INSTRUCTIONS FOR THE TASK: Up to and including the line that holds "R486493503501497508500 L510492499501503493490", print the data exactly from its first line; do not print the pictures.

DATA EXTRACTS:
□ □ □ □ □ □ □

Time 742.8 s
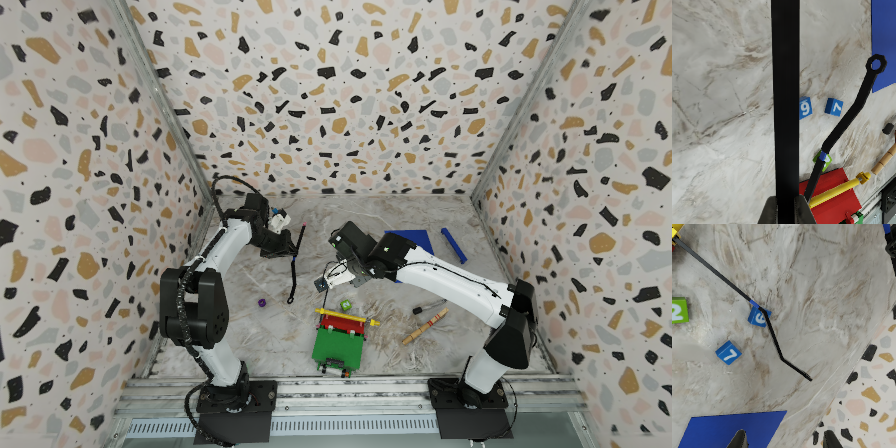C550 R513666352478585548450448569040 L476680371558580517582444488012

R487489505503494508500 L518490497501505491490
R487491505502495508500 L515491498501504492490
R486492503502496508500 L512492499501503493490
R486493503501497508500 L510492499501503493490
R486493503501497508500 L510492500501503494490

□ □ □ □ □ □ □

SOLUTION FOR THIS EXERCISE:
Time 742.8 s
C550 R513666352478585548450448569040 L476680371558580517582444488012

R487489505503494508500 L518490497501505491490
R487491505502495508500 L515491498501504492490
R486492503502496508500 L512492499501503493490
R486493503501497508500 L510492499501503493490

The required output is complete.